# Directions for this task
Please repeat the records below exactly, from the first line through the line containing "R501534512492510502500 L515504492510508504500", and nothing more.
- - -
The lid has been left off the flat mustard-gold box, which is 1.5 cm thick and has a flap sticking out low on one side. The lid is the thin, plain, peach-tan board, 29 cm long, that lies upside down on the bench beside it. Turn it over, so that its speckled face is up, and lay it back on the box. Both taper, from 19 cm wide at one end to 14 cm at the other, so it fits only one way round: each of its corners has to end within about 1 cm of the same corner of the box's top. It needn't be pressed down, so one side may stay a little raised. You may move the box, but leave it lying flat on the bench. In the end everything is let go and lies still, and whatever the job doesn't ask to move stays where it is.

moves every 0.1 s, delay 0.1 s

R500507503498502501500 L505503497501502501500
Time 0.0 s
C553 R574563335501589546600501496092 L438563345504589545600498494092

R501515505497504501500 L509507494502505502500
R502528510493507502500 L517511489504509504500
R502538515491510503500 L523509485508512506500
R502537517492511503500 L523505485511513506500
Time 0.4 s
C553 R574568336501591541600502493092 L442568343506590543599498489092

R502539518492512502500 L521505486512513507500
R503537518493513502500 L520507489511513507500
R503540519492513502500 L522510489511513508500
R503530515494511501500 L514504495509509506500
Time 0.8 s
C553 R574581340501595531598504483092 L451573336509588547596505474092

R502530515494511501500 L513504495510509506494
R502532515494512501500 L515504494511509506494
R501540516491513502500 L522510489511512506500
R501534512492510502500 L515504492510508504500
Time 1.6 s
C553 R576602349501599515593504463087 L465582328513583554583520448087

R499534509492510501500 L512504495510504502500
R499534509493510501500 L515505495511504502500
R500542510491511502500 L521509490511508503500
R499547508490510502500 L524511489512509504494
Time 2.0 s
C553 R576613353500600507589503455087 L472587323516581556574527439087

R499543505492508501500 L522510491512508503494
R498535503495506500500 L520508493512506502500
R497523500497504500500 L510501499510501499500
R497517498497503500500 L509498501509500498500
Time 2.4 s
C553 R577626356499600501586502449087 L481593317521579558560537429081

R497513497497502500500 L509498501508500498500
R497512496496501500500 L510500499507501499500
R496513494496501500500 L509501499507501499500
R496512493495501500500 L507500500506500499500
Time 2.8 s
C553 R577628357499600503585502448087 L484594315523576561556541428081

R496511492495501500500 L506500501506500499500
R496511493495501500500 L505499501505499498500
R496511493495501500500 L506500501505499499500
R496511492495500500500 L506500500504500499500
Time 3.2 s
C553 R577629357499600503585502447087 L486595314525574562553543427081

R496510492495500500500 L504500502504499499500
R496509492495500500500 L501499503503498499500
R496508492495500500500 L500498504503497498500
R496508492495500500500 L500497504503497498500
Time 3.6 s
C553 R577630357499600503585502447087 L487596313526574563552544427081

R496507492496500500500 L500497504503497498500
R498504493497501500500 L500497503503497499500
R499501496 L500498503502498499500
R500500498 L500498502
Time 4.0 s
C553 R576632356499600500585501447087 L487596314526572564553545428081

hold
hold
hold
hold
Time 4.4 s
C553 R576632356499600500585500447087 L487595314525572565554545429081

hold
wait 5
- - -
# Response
The lid has been left off the flat mustard-gold box, which is 1.5 cm thick and has a flap sticking out low on one side. The lid is the thin, plain, peach-tan board, 29 cm long, that lies upside down on the bench beside it. Turn it over, so that its speckled face is up, and lay it back on the box. Both taper, from 19 cm wide at one end to 14 cm at the other, so it fits only one way round: each of its corners has to end within about 1 cm of the same corner of the box's top. It needn't be pressed down, so one side may stay a little raised. You may move the box, but leave it lying flat on the bench. In the end everything is let go and lies still, and whatever the job doesn't ask to move stays where it is.

moves every 0.1 s, delay 0.1 s

R500507503498502501500 L505503497501502501500
Time 0.0 s
C553 R574563335501589546600501496092 L438563345504589545600498494092

R501515505497504501500 L509507494502505502500
R502528510493507502500 L517511489504509504500
R502538515491510503500 L523509485508512506500
R502537517492511503500 L523505485511513506500
Time 0.4 s
C553 R574568336501591541600502493092 L442568343506590543599498489092

R502539518492512502500 L521505486512513507500
R503537518493513502500 L520507489511513507500
R503540519492513502500 L522510489511513508500
R503530515494511501500 L514504495509509506500
Time 0.8 s
C553 R574581340501595531598504483092 L451573336509588547596505474092

R502530515494511501500 L513504495510509506494
R502532515494512501500 L515504494511509506494
R501540516491513502500 L522510489511512506500
R501534512492510502500 L515504492510508504500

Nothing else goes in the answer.